Существует множество спекуляций на тему «пролетарских чувств» и «пролетарской революционности» поэта. Хотя Шарлю действительно довелось прочувствовать социальную отверженность и испытать долю парии, он никогда не отождествлял себя с «народом» и не стал борцом за социальную справедливость. Его «бунт» заключался совсем в ином, и, если хотите, был гораздо глубже и мудрее (я бы сказал – онтологичнее): как затем Ницше, он требовал «переоценки всех ценностей».
В сущности, семья добилась желаемого: лишенный наследства, Бодлер был вынужден задуматься о заработке – вступил на литературное поприще, следуя «внутреннему голосу», призванию, которое, правда, тоже не удовлетворяло Опиков. Фактически он стал «литературным поденщиком», каких немало в Париже, и отличался от них талантом и той глубочайшей преданностью «профессии», которая присуща только «призванным».
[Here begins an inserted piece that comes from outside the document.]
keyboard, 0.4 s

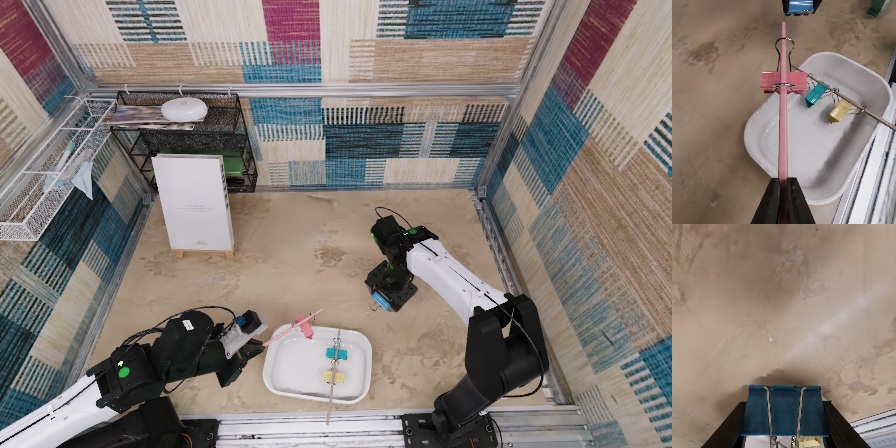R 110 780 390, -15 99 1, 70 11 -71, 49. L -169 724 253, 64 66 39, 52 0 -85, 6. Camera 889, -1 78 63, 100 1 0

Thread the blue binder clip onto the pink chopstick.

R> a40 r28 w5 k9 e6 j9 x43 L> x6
Свидетельство тому его беседы в еженедельнике «Тантамар», его «Собрание утешительных изречений о любви» в журнале «Корсер-Сатан», его «Советы молодым литераторам» в газете «Эспри пюблик», не говоря уже о рецензиях на выходящие книги. Высшим, однако, достижением Бодлера-критика сороковых годов являются брошюры «Салон 1845 года» и особенно «Салон 1846 года». Не до конца, возможно, оцененные, брошюры эти являются несомненно подлинными шедеврами французской художественной критики.